An amputation wound would be massive, severing major veins and arterys, and likely done with dirty equipment. Why were they preferable to cleaning and bandaging the original wound?
I'm not an actual historian but I have a great interest in the Medieval Ages and realism for my DnD campaigns. I've touched upon this subject before, and hopefully the sources I have collected myself along with my recollections can serve as a foot-note until an actual historian can answer your question.
I'm going to challenge the assumption that amputations were considered safer. For example Ambroise Paré (c. 1510 – 20 December 1590, a French barber surgeon who served in that role for kings Henry II, Francis II, Charles IX and Henry III), says in his book Ambroise Paré IV: the early history of artificial limbs^(1) that patients with amputations were rare because most of them could not survive. Marit Van Cant (PhD researcher in Osteological Archeology at Brussels Heritage Lab) in her book - 9 Surviving Amputations: A Case of a Late-Medieval Femoral Amputation in the Rural Community of Moorsel (Belgium)^(2) - recounts the rarity of transfemoral amputations (that is, above the knee) and people surviving them, with her work mostly exploring the osteological evidence of a specific woman who seemingly survived one.
In an engraving in Vienna printed in Antwerp around 1560, a man is depicted with a bent-knee peg with four legs as a platform, meaning his leg is not amputated but instead leveraged as such (image example). Similarly, in another engraving from same place and time, a man is depicted with a bent-knee peg and a cane. Hieronymus Bosch, a dutch painter from Brabant (c. 1450 – 9 August 1516), similarly depicted people with many alternatives to amputation as you can view here. Yet again, here is a painting by Pieter Brugel the Elder (1525-69), showing people in a gathering some of which are on crutches or other similar devices.
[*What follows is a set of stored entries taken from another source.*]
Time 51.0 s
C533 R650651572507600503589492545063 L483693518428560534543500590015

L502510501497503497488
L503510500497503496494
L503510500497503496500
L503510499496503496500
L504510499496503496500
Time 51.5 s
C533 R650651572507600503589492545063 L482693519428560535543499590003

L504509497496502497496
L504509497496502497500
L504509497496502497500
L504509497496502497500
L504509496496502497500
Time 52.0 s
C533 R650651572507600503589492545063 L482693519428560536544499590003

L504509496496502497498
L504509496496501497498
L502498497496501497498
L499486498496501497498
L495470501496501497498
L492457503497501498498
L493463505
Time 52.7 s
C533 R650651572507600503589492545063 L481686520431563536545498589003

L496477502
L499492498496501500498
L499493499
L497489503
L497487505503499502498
In his book Cyrurgia^(3) (Surgery) Henri de Mondeville (c. 1260 – 1316) - a surgeon to two kings of France, Philip IV and Louis X, respectively - goes into detail of when, where and how to amputate and was allegedly the first surgeon to practice ligation of arteries (something that is documented in the chapter of amputation of limbs). In surgery, a ligature consists of a piece of thread (suture) tied around an anatomical structure, usually a blood vessel or another hollow structure to shut it off. Henri states that amputation occurs only when gangrene that has resisted all other treatments take place. Here, the book explains that to stop the rot to advance, you cut at the next joint; for example, if the rot takes root by the hand, amputate by the wrist, or if rot appears by the wrist, cut above the elbow. Interestingly enough, Henri claims that you cannot live an amputation above the elbow (i.e. if gangrene has spread to your upper arms) or above the knee (with gangrene to your thighs).
All of this is to say, the notion that amputations were preferred does not seem to be true; indeed, instead it seems amputations would serve as a last resort.
Again, I'm not a historian, and if mods feel this answer does not meet their standard - in particular the ability (or lack there-of) to engage with the original poster through a broader understanding of the subject matter with up to date, contemporary sources - then feel free to remove this comment. I thought it might give a glimpse into the spirit of the question asked; but again, a real historian might shed some light on this.